Zu den bemerkenswertesten Nebeneffekten des Gartenbloggens im klassischen Kleingartenland Deutschland gehört, dass der vermehrte kreative Austausch in Blogs, Foren, Portalen und sozialen Netzwerken für Mut zur Individualität sorgt und so dem traditionellen Hang zum gärtnerischen Wettrüsten mit den Grundstücksnachbarn einen Dämpfer versetzt. Immer mehr Menschen finden Gefallen an der Idee, in ihrem Garten mehr als nur eine Liegefläche zu sehen. Man denkt funktioneller und nachhaltiger, man informiert sich über Anbaumethoden und Pestizide, findet körperlichen und seelischen Ausgleich bei der Gartenarbeit und wird mit günstigerem und gesünderem Obst und Gemüse belohnt.

Blockhaus

Die Gartenwelle rollt wieder. Gartenzwerge sind auf dem Rückzug, Vogelhäuser und Konfitürenrezepte auf dem Vormarsch. Kommerzielle Portale ziehen nach und bieten werthaltigere Tipps. Saisonspezifische Inhalte nehmen zu und neue Nischen wie Wellnessgarten, Wildnisgarten oder künstlerischer Garten bilden und differenzieren sich. Dass die Deutschen ihren Gärten wieder näher kommen, so nah wie seit den 1950er Jahren nicht mehr, zeigen auch steigende Tendenzen bei Gartenhäusern, Kochgelegenheiten und Terrassenheizungen.

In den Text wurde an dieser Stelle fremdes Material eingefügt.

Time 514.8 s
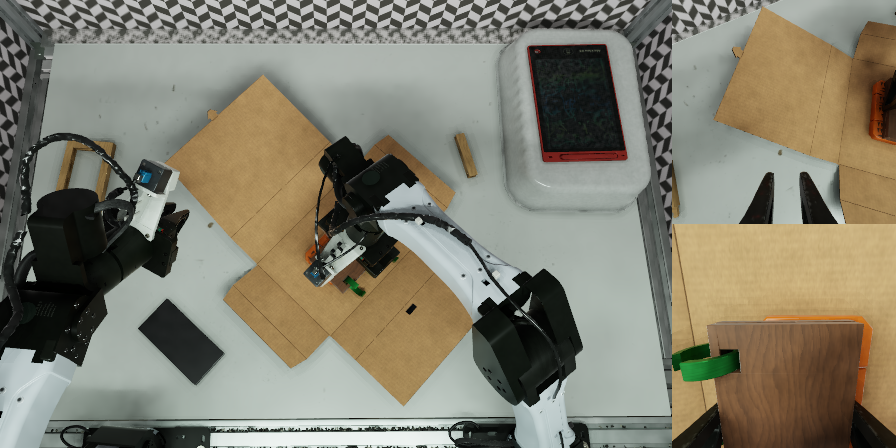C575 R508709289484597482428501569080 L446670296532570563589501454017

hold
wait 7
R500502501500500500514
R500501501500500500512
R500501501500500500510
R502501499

Wer über keinen eigenen Garten verfügt, pachtet sich eine Parzelle in einer Kleingartensiedlung und bloggt mit. Und selbst ein begrenzte Angebot an Gartenflächen in manchen Stadten kann die neue deutsche Gartenwelle nicht bremsen, wie das Kultphänomen des sogenannten “Guerilla Gardening” auf öffentlichen Flächen (natürlich gepowert aus dem Internet) beweist.